I have 2 girls, 4 and 6 and the 6 year old is very intuitive. I actually had her meet with the counselor at school because she was having anxiety at the beginning of last year when she started Kindergarten and I was newly diagnosed. I've been in remission for a little while (knock on wood) and you will, too. But, like you, I'm waiting for the other shoe to drop. My husband is very supportive, thank God! You are not alone and things will improve!
Hang in there!
ngc
Reply posted for asohn.
asohn - Might I suggest that you discuss with your GI doctor or your primary care physician whether or not they would recommend an antidepressant, at least until you are able to get yourself into remission. At various times during the 45 years that I have managed my Crohn's, I have experienced depression during flares. Not everyone experiences this, but it has been part of my history. I have had pretty good results with a drug called Lexapro. Most of these drugs take a month or two to kick in. I have also used very, very sparingly Xanax (pronounced "Zanax"), which is an antianxiety medication. It works as soon as it gets into the blood stream, and its calming effect helps me get off the dime. In any event, keep talking with your doctor, continue to take your medications, try keeping a journal so you know what works and doesn't work... and know that there are others here to lend support. Know, too, that there IS life with Crohn's. It is a matter of getting your medication "cocktail" dialed in correctly so that you can go into remission and get back up to speed with your family. Best of luck for brighter days! - Bob
Reply posted for asohn.
You said something that jumped out to me about how your mom calls and you hate to disappoint her when you have to tell her you aren't feeling well.
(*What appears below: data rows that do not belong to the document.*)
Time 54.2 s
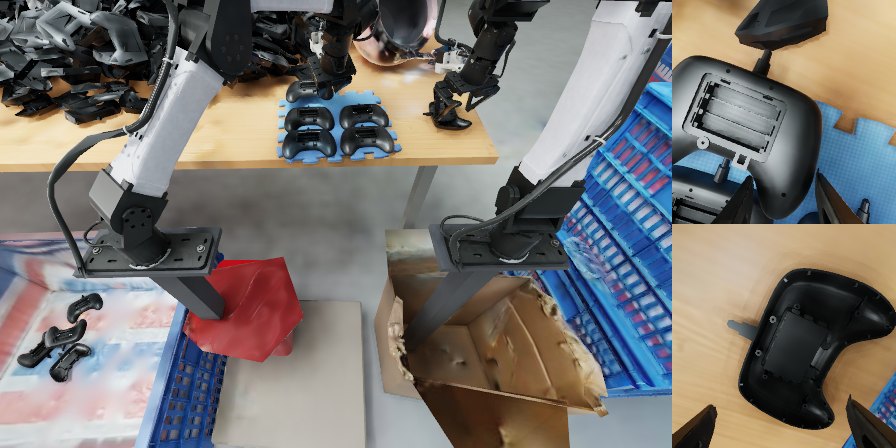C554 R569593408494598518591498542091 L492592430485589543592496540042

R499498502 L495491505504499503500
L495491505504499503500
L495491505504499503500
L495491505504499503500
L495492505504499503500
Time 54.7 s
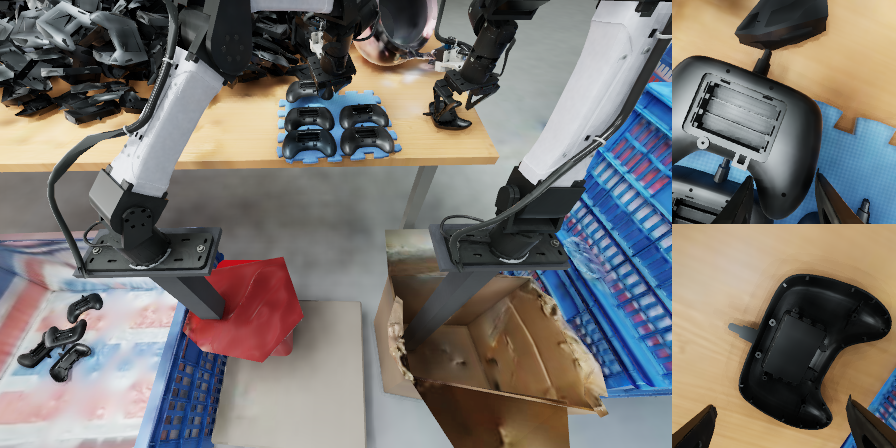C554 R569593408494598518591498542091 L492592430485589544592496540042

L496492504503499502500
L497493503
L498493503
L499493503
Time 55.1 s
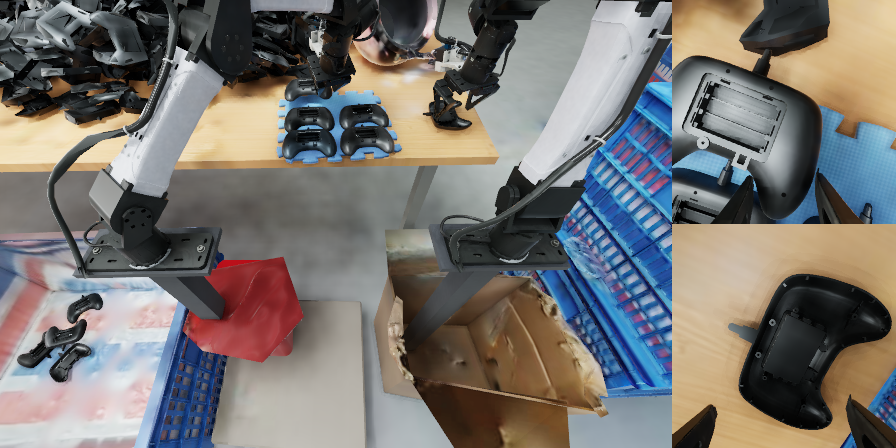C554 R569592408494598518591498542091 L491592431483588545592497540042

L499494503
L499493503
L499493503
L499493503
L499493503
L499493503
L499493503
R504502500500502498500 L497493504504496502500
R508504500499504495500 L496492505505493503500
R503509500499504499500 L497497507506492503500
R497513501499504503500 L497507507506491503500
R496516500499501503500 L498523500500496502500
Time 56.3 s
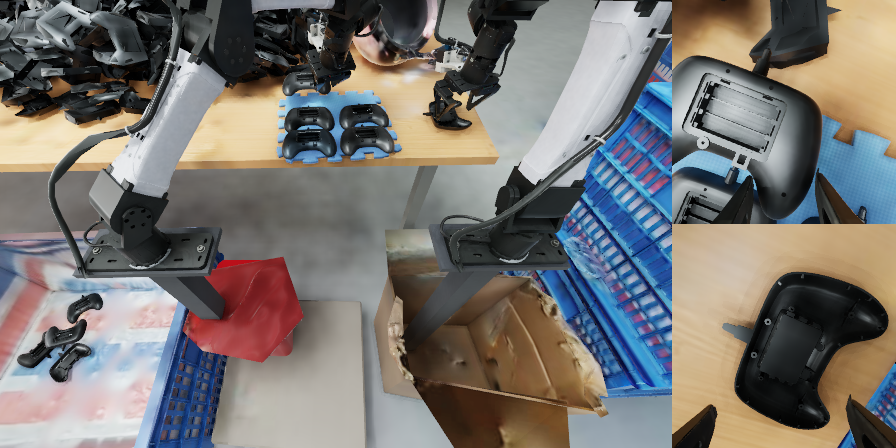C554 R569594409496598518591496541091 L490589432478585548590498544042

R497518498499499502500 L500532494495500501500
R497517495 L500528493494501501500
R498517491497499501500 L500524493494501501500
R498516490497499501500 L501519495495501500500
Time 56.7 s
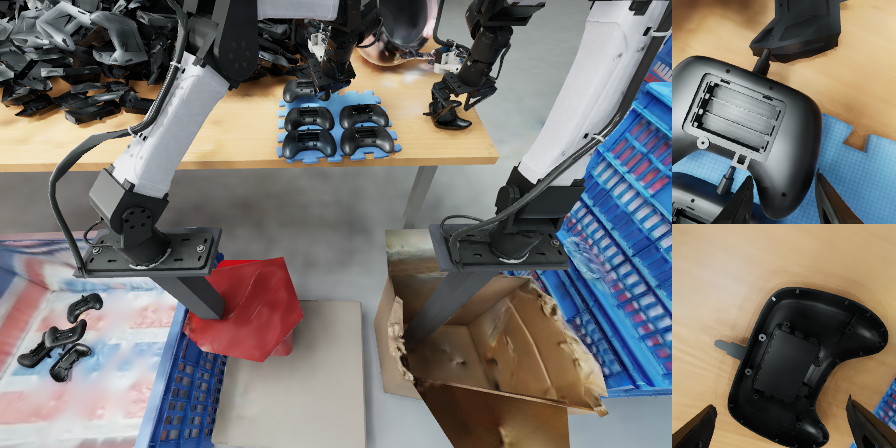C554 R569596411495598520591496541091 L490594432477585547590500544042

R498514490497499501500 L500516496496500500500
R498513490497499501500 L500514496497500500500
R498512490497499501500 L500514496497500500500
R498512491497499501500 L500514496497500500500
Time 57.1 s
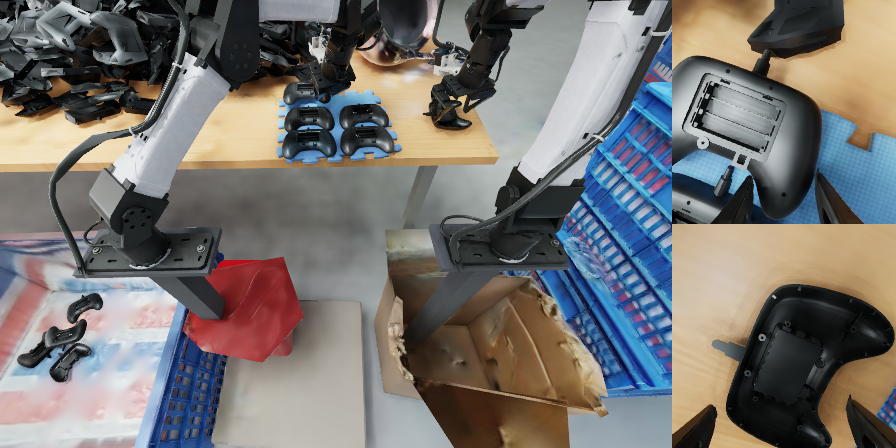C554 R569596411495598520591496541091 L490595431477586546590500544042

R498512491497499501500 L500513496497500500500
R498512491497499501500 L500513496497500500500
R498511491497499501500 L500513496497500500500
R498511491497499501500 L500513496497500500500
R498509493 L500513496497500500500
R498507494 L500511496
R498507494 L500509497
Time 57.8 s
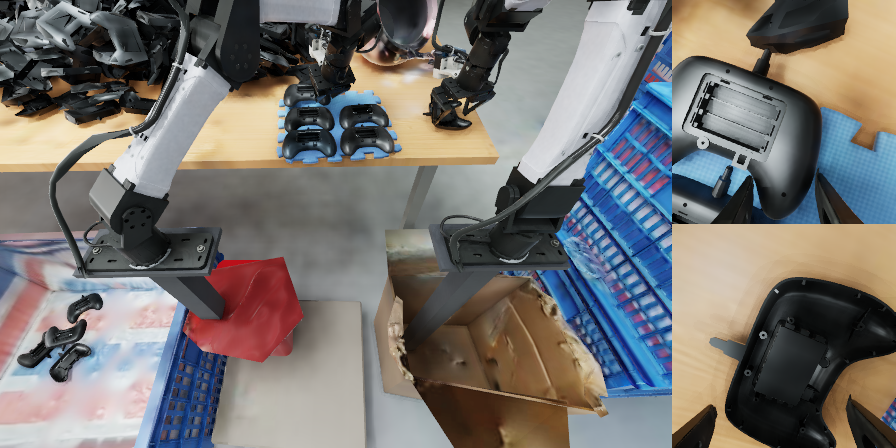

As a mom to a son who has crohn's I realized how HE must feel. I appreciate his honesty...but I need to sympathize without making him think he is making me feel bad. Cuz as a mom, I feel REALLY bad knowing my son is suffering.
It sounds like you have enough awareness to try to get out..and also realize you can spend quality time just watching movies together, doing a puzzle..calm stuff that is near a bathroom and isn't too exhausting
My heart goes out to you...when we are in these hard, sad, dark days, i guess we just have to keep hoping brighter days are in the future.
Reply posted for asohn.
Just wanted to say hi and be a sympathetic ear. I know exactly how you feel. I'm a mom as well, and my kids are older now, so it's quite a bit easier then when they are young. I also know that moms are supposed to be the "strong" ones of the family so you tend to put everyone else before yourself. I'm currently experiencing a flare (UC, pancolitis) and am on prednisone. It usually works well for me, although I hate the side effects. This time the dose keeps going up, but unfortunatley it isn't working. When I don't feel well I also start to isolate myself, can't do as much as I used to, and it just goes in a vicious circle. Hang in there. I hope things start getting better for us soon.
Reply posted for asohn.
I know how you feel. I have canceled a lot of dates because I was tired or I didn't feel very well at the time. Now a whole bunch of guys hate me. :( So I now I don't even schedule anything anymore.
For you, its really important for you to go out an do things with your kids. I remember my mom was very depressed growing up, and she didn't go out, an she locked her self in her room. I really started to miss my mom, and I started to get depressed too. Now I am 22 yrs old so I don't need her much anymore.